Indian Oil Corporation, the country's largest refiner, has put up a war chest of $2 billion for acquiring a medium-sized foreign oil firm to set up its own exploration and production division.
On IOC's radar are firms like Niko Resources of Canada, Cairn Energy Plc, Tullow Oil and Premier Oil (all of UK) among others.
"A proposal for setting up an E&P subsidiary is listed for approval at the company's board meeting on April 28," sources said.
After the board approval, IOC, which commands 60 per cent of the petrol retail market in India and owns half of the 115 million tonnes refining capacity in the country, will go scouting for an E&P firm that will help it become a fully integrated company.
IOC aspires to acquire oil and gas fields through the subsidiary to cut dependence on imports to meet its crude oil requirement.
Sources said the move comes in the wake of government turning down the request for splitting the country's flagship overseas investment firm ONGC Videsh Ltd for accommodating IOC and gas firm GAIL India Ltd as partners.
"A subsidiary will not clash with government decision as OVL will continue to be the flagship acquisition vehicle in government-to-government deal while IOC's E&P division will venture into taking over private firm stakes," they said.
IOC is looking for a medium-sized foreign firm with expertise in oil and gas exploration and production. "The company wants the best of professionals to stand tall against OVL, the subsidiary of Oil and Natural Gas Corp," sources said.
Government had, last fiscal, also ruled out creating another OVL type firm with GAIL, IOC, Bharat Petroleum Corp Ltd and Oil India Ltd as promoters saying it didn't want two Indian companies to compete with each other for the same property.
It had asked IOC, GAIL and OIL to go with OVL as partners in future acquisitions of oil and gas fields abroad. While OVL was to have 40 per cent of equity oil abroad, GAIL and IOC were designated to take 25 per cent apiece and OIL the remaining 10 per cent.

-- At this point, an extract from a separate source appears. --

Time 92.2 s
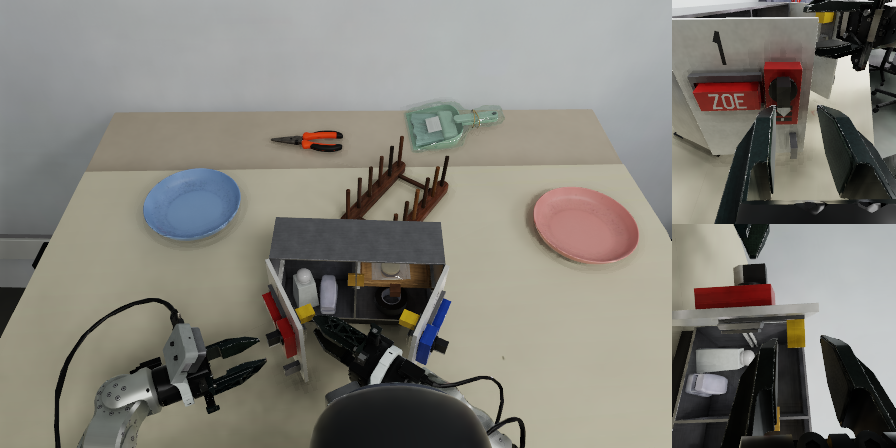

IOC and GAIL had sought either sharing in the equity and participation in the OVL board or being allowed to set up their own overseas subsidiaries to fulfill their ambition of owning fields in oil-rich nations.
With domestic crude oil production of 33 million tonnes meeting only 30 per cent of the requirement, India is acquiring oil and gas fields abroad to attain energy security.
Sources said if India were to bridge the existing demand gap through equity oil alone, it would be required to attain production levels of nearly three million barrels per day from overseas acreages. This can be compared with 60,000 barrels per day currently available, which with the existing assets of OVL, may reach 240,000 barrels per day by 2010.